Dans cette perspective, le principe de “l’école ouverte” semble être une bonne piste.
Autre initiative : l’exclusion-inclusion. Un élève exclu de l’établissement plusieurs jours n’est pas laissé à lui-même mais est suivi individuellement, que cela se passe à l’intérieur ou à l’extérieur de son école. Dans ce dernier cas, il intègre le tissu associatif d’insertion professionnelle. Pendant ce temps, l’établissement tente de faire un bilan et de nouer un dialogue constructif avec les éléments familiaux qui existent.
Enfin, pour concrétiser et rendre plus attractive la transmission des valeurs morales et des repères comportementaux, des ateliers théâtre pourraient être mis en place.
c) En matière d’enseignement civique :
Un enseignement civique théorique dès les plus petites classes devrait également avoir une application pratique.
A Un projet d’Action Civique :
Le but est de motiver les enfants pour un même projet, qui soit dans l’intérêt d’autrui.

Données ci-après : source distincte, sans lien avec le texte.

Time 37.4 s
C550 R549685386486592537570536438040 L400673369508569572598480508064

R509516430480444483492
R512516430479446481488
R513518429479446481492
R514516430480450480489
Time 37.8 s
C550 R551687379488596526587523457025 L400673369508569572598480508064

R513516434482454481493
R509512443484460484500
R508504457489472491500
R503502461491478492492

Ce projet serait à déterminer en début d’année et tous les enfants de la classe se retrouveraient quelques heures par semaine autour de sa réalisation.

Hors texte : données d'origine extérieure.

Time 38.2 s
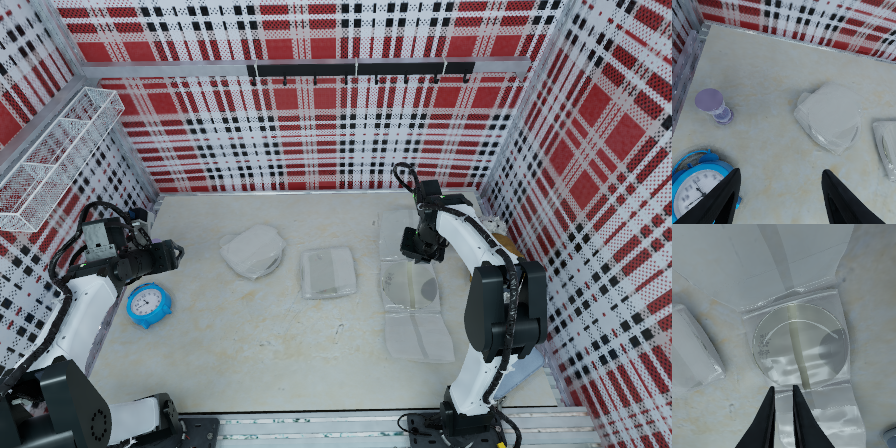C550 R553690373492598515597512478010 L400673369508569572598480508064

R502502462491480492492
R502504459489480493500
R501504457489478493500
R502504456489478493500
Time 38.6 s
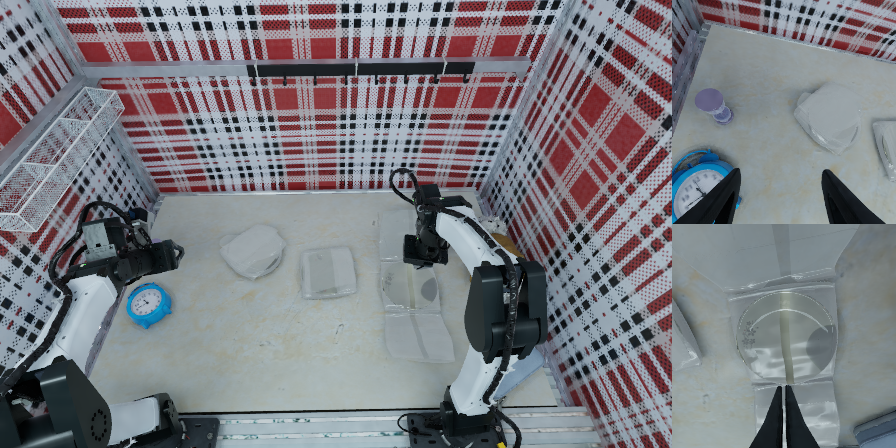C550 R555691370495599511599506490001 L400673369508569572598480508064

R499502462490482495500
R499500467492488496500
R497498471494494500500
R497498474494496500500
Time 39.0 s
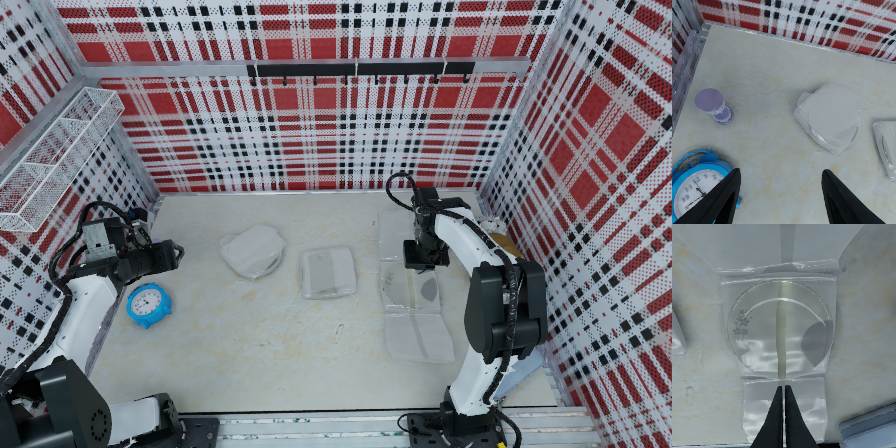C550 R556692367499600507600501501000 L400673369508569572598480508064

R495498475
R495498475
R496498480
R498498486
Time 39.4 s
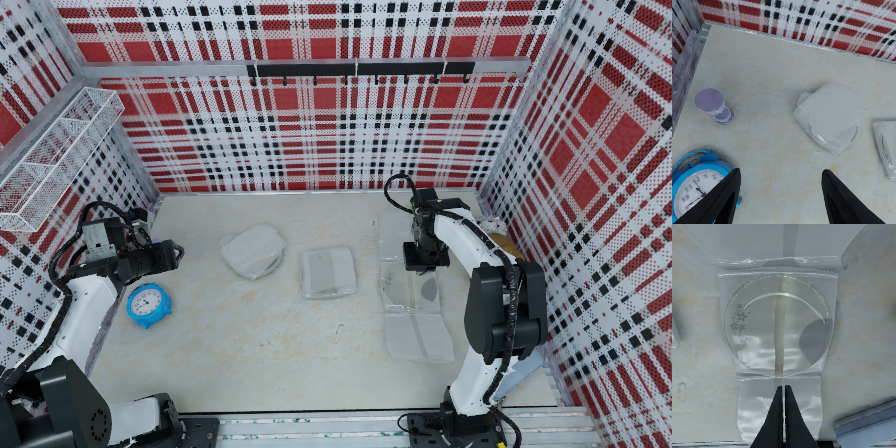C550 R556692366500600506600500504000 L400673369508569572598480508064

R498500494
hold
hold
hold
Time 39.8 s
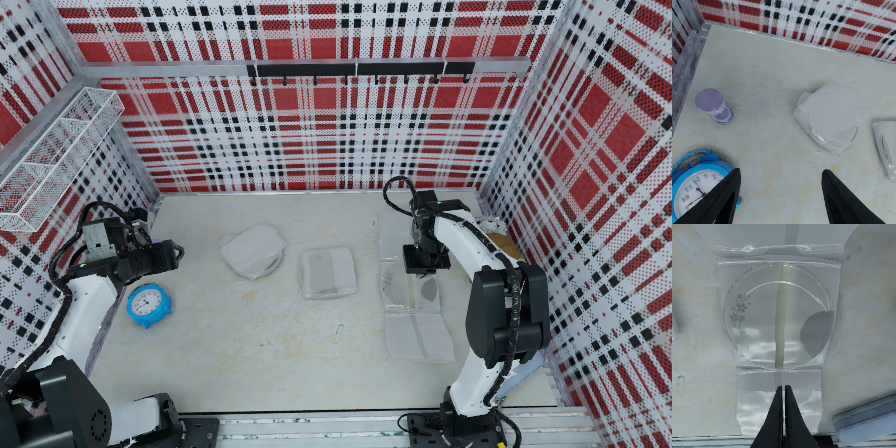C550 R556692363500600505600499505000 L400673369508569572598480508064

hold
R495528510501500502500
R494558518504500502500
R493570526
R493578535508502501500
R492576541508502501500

Certaines initiatives impliquant les élèves dans la rénovation de leur collège ou lycée, ont donné satisfaction. Cette expérience pourrait ainsi être étendue aux quartiers difficiles où les rénovations voient leurs effets systématiquement réduits à néant.
B Un livret de Civisme :
Il s’agirait d’un carnet qui suivrait l’enfant pendant toute sa scolarité. Chaque année, l’élève débuterait avec un capital de points et toute mauvaise conduite serait sanctionnée par la perte d’un ou plusieurs points selon la gravité de la faute. Cela peut tout à fait être associé aux punitions traditionnelles. On peut imaginer que le total de points compte dans la décision pour un passage en classe supérieure ou soit un bonus pour le brevet ou le baccalauréat. Ou bien, cela peut aussi contribuer à la participation à un voyage scolaire de fin d’année. Les élèves auraient la possibilité de récupérer leur capital en participant à des travaux para-scolaires simples ou en faisant preuve d’actes de bonne conduite. La participation active au projet d’action civique pourrait aussi permettre de regagner des points.
Ce carnet pourrait être un lien entre enseignants et parents sur le comportement de l’enfant à l’école. Il servirait de complément au carnet de correspondance traditionnel, qui est rarement employé pour rendre compte du comportement de l’enfant à l’école.
2 Les solutions en matière de Citoyenneté :
a) De nouveaux vecteurs de valeurs :
Des règles de vie en société doivent s’apprendre dès la plus petite enfance. A la crèche et à l’école on peut envisager divers jeux où serait appris le respect de l’autre. Ces règles de bonne conduite inculquées dès la toute petite enfance seront reproduites plus tard, “imprimées” dans l’inconscient.
b) La “participation à des missions humanitaires”:
Pour les plus grands, on pourrait offrir la possibilité de partir avec des organismes humanitaires, pour participer, pendant les vacances scolaires, à des missions de courte durée dans les pays du tiers-monde ou en France. Ils pourraient se rendre utiles et découvrir le bonheur inhérent à l’aide de ceux qui sont dans la détresse.